Preparing a samplesheet.csv file
The nextflow ‘eresearch/deepvariant’ pipeline requires a sample metadata file that specifies: sample ID, BAM alignment, BAI index, and genome reference. For example:
Code Block |
---|
sampleid,sample_files,sample_files_index,reference
NC483,/ontprocessing/NC483/run1/results/samtools/NC483_aln.sorted.bam,/ontprocessing/NC483/run1/results/samtools/NC483_aln.sorted.bam.bai,/data/ref/NC483_NC001477_reference_sequence.fasta |
Use the following script (i.e., called run_create_deepvariant_index.sh
) to generate the index file.
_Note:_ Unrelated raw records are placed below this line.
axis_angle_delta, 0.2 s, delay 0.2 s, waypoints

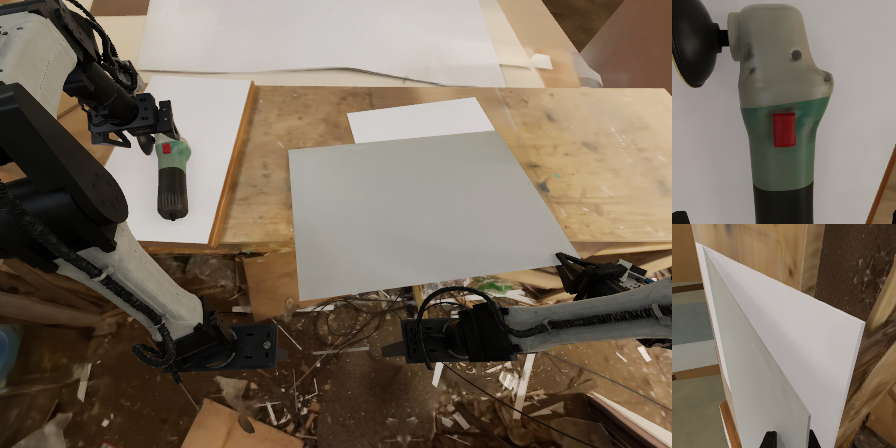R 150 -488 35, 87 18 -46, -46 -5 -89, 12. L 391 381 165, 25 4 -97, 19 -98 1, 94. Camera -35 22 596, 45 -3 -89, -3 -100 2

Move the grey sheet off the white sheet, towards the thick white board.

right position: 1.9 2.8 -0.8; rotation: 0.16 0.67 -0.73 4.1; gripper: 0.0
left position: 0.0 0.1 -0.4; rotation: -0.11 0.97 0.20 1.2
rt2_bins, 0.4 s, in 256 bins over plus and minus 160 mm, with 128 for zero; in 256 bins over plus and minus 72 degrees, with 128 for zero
Note: modify the sample ID and reference sequence location as appropriate.
Code Block |
---|
#/bin/bash
#eResearch,QUT
#Usage: ./run_create_deepvariant_index.sh
########################################################################################
SAMPLEID='NC483'
BAM=`readlink -f ./results/samtools/*.bam`
BAI=`readlink -f ./results/samtools/*.bam.bai`
REF='/mnt/work/phylo/OxfordNanopore/NC483_NC001477_reference_sequence.fasta'
########################################################################################
#header for index file
echo "sampleid,sample_files,sample_files_index,reference" > header
#create sample metadata
awk -v sampleid2="$SAMPLEID" -v bam2="$BAM" -v bai2="$BAI" -v ref2="$REF" '{print sampleid2 "," bam2 "," bai2 "," ref2}' header > index_deepvariant
#merge header and location of files
cat header index_deepvariant > index_deepvariant.csv
#remove intermediate files
rm header index_deepvariant |
Run the above script from the “ONTprocessing” pipeline.within the ‘ONTprocessing’ folder for the sample of interest, just outside the ‘results’ and ‘work’ folders. Once all the variables have been adjusted, run the following command:
Code Block |
---|
./run_create_deepvariant_index.sh . |
Check that the index file has been properly generated.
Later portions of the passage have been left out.